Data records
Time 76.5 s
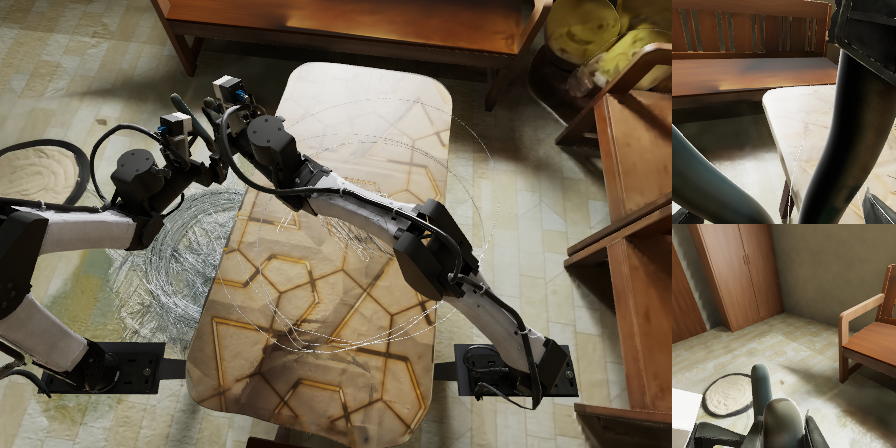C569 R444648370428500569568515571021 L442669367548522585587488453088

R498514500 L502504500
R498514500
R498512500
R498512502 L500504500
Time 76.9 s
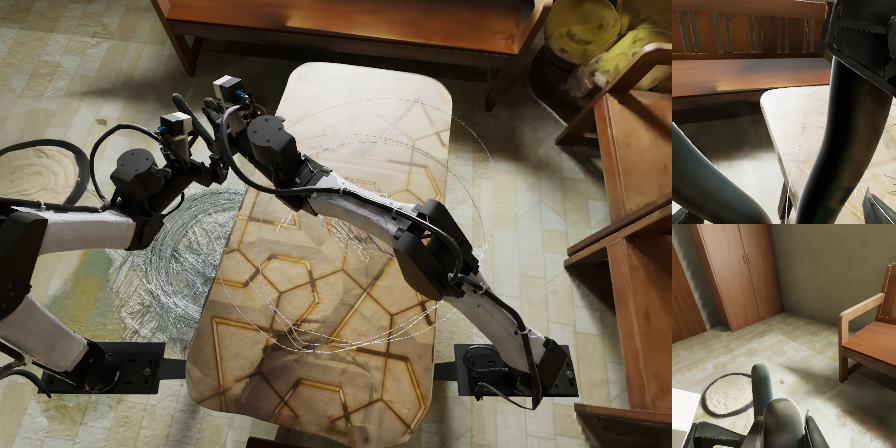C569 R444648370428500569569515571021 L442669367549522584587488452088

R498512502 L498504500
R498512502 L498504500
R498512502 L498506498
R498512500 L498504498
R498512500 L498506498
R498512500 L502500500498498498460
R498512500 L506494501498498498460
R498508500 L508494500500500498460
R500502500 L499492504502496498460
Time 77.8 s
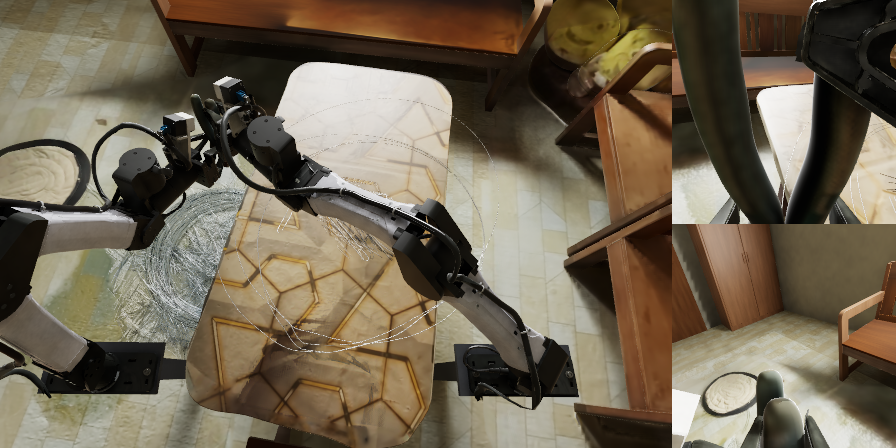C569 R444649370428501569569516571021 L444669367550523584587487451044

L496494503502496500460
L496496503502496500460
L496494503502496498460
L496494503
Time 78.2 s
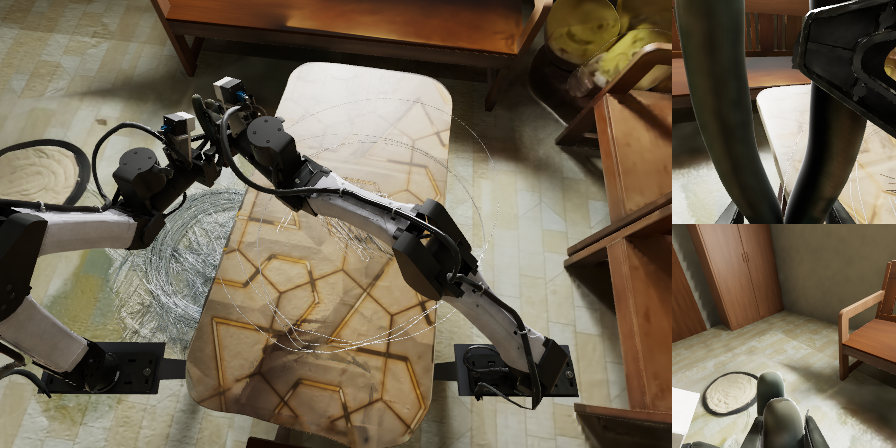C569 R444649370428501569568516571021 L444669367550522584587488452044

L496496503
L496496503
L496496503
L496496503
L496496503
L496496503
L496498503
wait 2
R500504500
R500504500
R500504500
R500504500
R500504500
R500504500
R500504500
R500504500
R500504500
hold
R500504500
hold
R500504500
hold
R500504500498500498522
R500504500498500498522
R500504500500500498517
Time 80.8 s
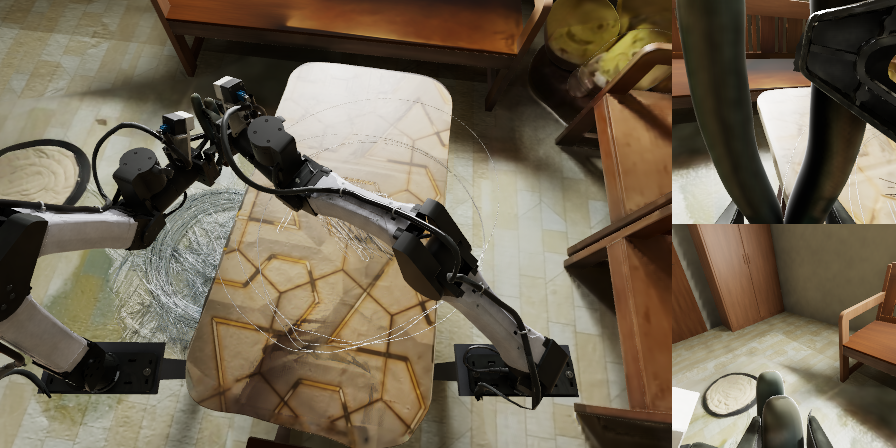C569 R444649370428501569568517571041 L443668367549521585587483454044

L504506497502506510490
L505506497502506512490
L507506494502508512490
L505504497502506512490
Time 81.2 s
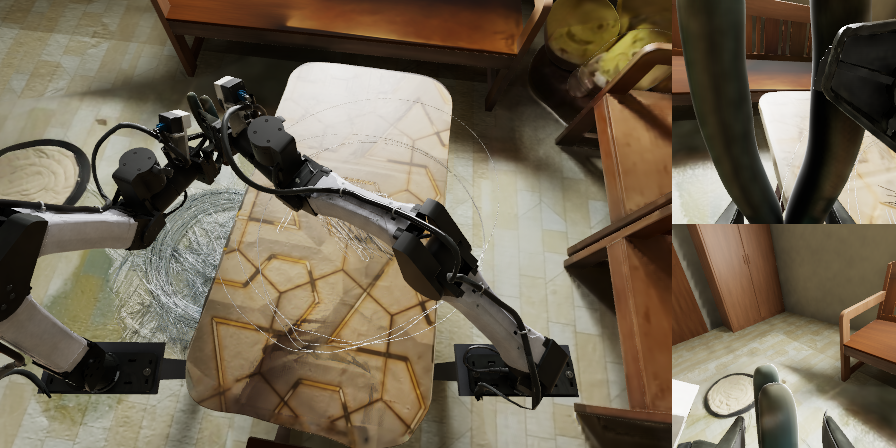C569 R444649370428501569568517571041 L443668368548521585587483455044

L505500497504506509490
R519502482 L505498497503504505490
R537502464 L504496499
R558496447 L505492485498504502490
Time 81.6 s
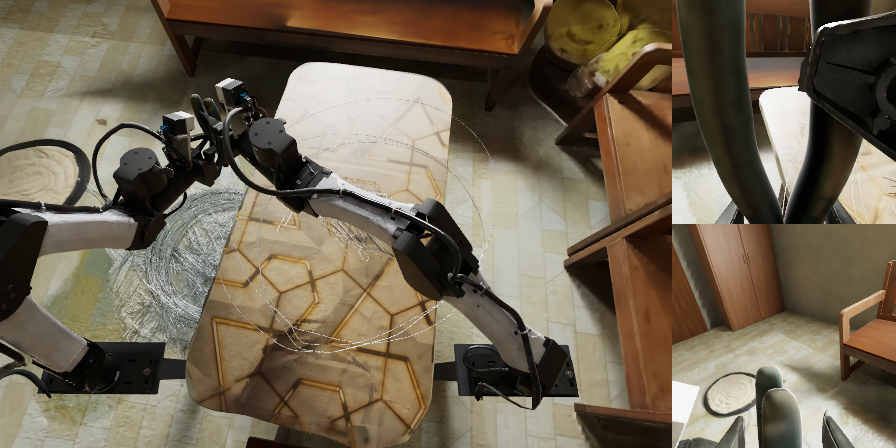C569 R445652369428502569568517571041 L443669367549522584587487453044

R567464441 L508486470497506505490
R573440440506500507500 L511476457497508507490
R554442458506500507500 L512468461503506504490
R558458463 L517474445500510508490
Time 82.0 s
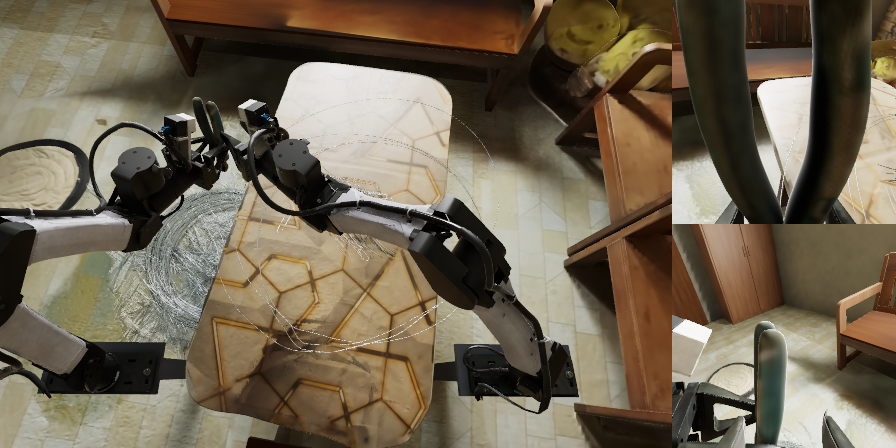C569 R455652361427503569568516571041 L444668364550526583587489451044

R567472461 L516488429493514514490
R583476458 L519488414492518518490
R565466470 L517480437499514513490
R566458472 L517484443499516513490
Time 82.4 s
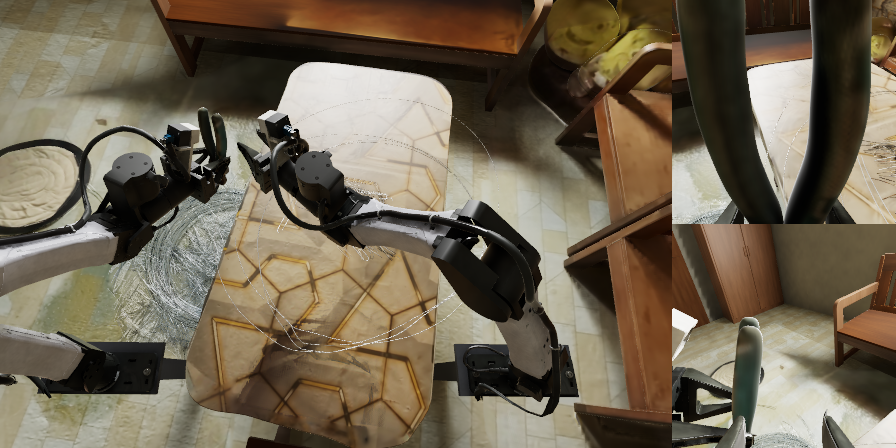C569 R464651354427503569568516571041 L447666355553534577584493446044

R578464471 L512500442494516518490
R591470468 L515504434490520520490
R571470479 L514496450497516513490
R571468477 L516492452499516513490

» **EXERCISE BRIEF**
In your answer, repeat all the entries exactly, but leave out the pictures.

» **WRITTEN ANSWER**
Time 76.5 s
C569 R444648370428500569568515571021 L442669367548522585587488453088

R498514500 L502504500
R498514500
R498512500
R498512502 L500504500
Time 76.9 s
C569 R444648370428500569569515571021 L442669367549522584587488452088

R498512502 L498504500
R498512502 L498504500
R498512502 L498506498
R498512500 L498504498
R498512500 L498506498
R498512500 L502500500498498498460
R498512500 L506494501498498498460
R498508500 L508494500500500498460
R500502500 L499492504502496498460
Time 77.8 s
C569 R444649370428501569569516571021 L444669367550523584587487451044

L496494503502496500460
L496496503502496500460
L496494503502496498460
L496494503
Time 78.2 s
C569 R444649370428501569568516571021 L444669367550522584587488452044

L496496503
L496496503
L496496503
L496496503
L496496503
L496496503
L496498503
wait 2
R500504500
R500504500
R500504500
R500504500
R500504500
R500504500
R500504500
R500504500
R500504500
hold
R500504500
hold
R500504500
hold
R500504500498500498522
R500504500498500498522
R500504500500500498517
Time 80.8 s
C569 R444649370428501569568517571041 L443668367549521585587483454044

L504506497502506510490
L505506497502506512490
L507506494502508512490
L505504497502506512490
Time 81.2 s
C569 R444649370428501569568517571041 L443668368548521585587483455044

L505500497504506509490
R519502482 L505498497503504505490
R537502464 L504496499
R558496447 L505492485498504502490
Time 81.6 s
C569 R445652369428502569568517571041 L443669367549522584587487453044

R567464441 L508486470497506505490
R573440440506500507500 L511476457497508507490
R554442458506500507500 L512468461503506504490
R558458463 L517474445500510508490
Time 82.0 s
C569 R455652361427503569568516571041 L444668364550526583587489451044

R567472461 L516488429493514514490
R583476458 L519488414492518518490
R565466470 L517480437499514513490
R566458472 L517484443499516513490
Time 82.4 s
C569 R464651354427503569568516571041 L447666355553534577584493446044

R578464471 L512500442494516518490
R591470468 L515504434490520520490
R571470479 L514496450497516513490
R571468477 L516492452499516513490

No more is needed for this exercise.